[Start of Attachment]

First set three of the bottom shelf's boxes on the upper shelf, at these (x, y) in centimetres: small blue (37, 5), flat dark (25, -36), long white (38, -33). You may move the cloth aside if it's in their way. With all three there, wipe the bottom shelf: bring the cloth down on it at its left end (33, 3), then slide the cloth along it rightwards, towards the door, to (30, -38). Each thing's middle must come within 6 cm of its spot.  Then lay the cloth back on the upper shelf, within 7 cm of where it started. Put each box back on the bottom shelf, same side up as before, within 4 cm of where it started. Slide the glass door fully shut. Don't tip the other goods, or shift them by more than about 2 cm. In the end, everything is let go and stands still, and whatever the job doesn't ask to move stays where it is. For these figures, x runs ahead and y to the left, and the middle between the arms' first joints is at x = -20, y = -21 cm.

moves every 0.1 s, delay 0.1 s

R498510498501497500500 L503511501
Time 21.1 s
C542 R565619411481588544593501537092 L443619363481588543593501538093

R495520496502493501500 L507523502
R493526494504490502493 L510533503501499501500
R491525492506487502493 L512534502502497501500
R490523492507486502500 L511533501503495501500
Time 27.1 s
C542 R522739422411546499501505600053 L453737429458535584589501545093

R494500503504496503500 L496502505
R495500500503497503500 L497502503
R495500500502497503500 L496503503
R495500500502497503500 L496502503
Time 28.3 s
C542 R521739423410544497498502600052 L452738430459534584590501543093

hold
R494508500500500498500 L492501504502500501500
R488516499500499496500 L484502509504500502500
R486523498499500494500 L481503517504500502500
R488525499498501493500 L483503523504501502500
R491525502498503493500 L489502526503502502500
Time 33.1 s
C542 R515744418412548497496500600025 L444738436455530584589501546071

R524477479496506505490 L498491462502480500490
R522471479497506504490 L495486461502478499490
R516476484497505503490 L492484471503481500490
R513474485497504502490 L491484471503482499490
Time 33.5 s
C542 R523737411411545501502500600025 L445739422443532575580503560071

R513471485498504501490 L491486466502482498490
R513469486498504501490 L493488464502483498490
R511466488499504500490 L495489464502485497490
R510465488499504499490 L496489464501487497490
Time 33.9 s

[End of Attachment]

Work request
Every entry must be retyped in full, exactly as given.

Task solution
First set three of the bottom shelf's boxes on the upper shelf, at these (x, y) in centimetres: small blue (37, 5), flat dark (25, -36), long white (38, -33). You may move the cloth aside if it's in their way. With all three there, wipe the bottom shelf: bring the cloth down on it at its left end (33, 3), then slide the cloth along it rightwards, towards the door, to (30, -38). Each thing's middle must come within 6 cm of its spot.  Then lay the cloth back on the upper shelf, within 7 cm of where it started. Put each box back on the bottom shelf, same side up as before, within 4 cm of where it started. Slide the glass door fully shut. Don't tip the other goods, or shift them by more than about 2 cm. In the end, everything is let go and stands still, and whatever the job doesn't ask to move stays where it is. For these figures, x runs ahead and y to the left, and the middle between the arms' first joints is at x = -20, y = -21 cm.

moves every 0.1 s, delay 0.1 s

R498510498501497500500 L503511501
Time 21.1 s
C542 R565619411481588544593501537092 L443619363481588543593501538093

R495520496502493501500 L507523502
R493526494504490502493 L510533503501499501500
R491525492506487502493 L512534502502497501500
R490523492507486502500 L511533501503495501500
Time 27.1 s
C542 R522739422411546499501505600053 L453737429458535584589501545093

R494500503504496503500 L496502505
R495500500503497503500 L497502503
R495500500502497503500 L496503503
R495500500502497503500 L496502503
Time 28.3 s
C542 R521739423410544497498502600052 L452738430459534584590501543093

hold
R494508500500500498500 L492501504502500501500
R488516499500499496500 L484502509504500502500
R486523498499500494500 L481503517504500502500
R488525499498501493500 L483503523504501502500
R491525502498503493500 L489502526503502502500
Time 33.1 s
C542 R515744418412548497496500600025 L444738436455530584589501546071

R524477479496506505490 L498491462502480500490
R522471479497506504490 L495486461502478499490
R516476484497505503490 L492484471503481500490
R513474485497504502490 L491484471503482499490
Time 33.5 s
C542 R523737411411545501502500600025 L445739422443532575580503560071

R513471485498504501490 L491486466502482498490
R513469486498504501490 L493488464502483498490
R511466488499504500490 L495489464502485497490
R510465488499504499490 L496489464501487497490
Time 33.9 s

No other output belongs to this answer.